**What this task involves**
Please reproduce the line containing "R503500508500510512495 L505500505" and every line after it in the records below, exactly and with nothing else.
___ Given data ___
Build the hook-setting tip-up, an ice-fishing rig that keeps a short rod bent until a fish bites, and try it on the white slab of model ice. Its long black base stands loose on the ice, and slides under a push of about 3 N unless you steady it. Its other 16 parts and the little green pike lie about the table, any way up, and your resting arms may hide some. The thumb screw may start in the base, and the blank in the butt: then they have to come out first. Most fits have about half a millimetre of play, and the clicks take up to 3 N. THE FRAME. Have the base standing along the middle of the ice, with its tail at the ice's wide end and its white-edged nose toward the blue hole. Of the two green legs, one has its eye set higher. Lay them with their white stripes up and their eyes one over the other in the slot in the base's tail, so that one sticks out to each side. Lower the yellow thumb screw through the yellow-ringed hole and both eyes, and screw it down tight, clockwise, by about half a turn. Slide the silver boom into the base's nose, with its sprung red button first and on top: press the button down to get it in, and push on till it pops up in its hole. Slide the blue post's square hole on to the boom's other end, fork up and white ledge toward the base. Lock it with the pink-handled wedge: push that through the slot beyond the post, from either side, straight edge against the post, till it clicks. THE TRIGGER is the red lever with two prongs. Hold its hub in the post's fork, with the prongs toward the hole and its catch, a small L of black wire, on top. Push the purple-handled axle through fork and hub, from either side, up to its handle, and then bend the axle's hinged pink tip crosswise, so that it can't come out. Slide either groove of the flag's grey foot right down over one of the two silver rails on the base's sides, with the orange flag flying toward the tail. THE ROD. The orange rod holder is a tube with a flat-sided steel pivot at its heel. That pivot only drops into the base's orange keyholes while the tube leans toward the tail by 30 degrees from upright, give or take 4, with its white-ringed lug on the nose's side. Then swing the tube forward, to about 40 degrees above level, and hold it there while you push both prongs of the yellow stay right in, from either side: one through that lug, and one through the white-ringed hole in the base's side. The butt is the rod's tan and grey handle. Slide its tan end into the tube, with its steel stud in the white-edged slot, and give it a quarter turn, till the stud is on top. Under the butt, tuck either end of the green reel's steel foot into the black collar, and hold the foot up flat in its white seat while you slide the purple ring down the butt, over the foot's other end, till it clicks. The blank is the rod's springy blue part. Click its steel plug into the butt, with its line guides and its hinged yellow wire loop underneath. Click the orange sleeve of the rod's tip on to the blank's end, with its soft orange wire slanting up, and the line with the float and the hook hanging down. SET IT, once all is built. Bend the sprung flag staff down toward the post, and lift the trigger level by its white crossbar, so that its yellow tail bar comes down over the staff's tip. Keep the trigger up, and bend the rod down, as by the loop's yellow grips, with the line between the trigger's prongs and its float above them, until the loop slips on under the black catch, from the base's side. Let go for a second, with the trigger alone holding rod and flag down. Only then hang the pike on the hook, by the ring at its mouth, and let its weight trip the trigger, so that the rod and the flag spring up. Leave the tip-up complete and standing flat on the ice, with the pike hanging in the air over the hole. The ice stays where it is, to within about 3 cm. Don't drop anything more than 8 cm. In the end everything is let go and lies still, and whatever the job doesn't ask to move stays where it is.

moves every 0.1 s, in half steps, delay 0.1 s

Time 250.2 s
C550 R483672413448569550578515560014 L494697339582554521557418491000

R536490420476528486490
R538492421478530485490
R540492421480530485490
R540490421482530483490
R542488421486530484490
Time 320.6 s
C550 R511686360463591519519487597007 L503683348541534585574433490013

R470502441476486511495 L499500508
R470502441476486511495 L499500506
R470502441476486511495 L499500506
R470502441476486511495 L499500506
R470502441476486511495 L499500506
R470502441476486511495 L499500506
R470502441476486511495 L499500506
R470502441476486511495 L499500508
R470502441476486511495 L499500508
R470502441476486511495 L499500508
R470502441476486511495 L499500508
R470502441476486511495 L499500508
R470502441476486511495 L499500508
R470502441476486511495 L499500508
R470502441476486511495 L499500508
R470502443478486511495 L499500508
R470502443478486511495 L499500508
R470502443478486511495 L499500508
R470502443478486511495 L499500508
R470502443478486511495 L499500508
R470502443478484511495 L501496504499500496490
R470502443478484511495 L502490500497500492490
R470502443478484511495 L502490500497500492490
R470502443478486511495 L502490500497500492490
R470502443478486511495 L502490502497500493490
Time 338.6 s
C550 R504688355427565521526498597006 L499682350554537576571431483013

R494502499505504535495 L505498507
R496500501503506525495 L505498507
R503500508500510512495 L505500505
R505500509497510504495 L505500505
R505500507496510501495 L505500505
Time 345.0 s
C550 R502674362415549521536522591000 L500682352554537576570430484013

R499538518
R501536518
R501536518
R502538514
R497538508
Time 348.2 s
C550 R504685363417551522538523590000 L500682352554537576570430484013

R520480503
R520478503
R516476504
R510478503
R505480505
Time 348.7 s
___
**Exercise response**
R503500508500510512495 L505500505
R505500509497510504495 L505500505
R505500507496510501495 L505500505
Time 345.0 s
C550 R502674362415549521536522591000 L500682352554537576570430484013

R499538518
R501536518
R501536518
R502538514
R497538508
Time 348.2 s
C550 R504685363417551522538523590000 L500682352554537576570430484013

R520480503
R520478503
R516476504
R510478503
R505480505
Time 348.7 s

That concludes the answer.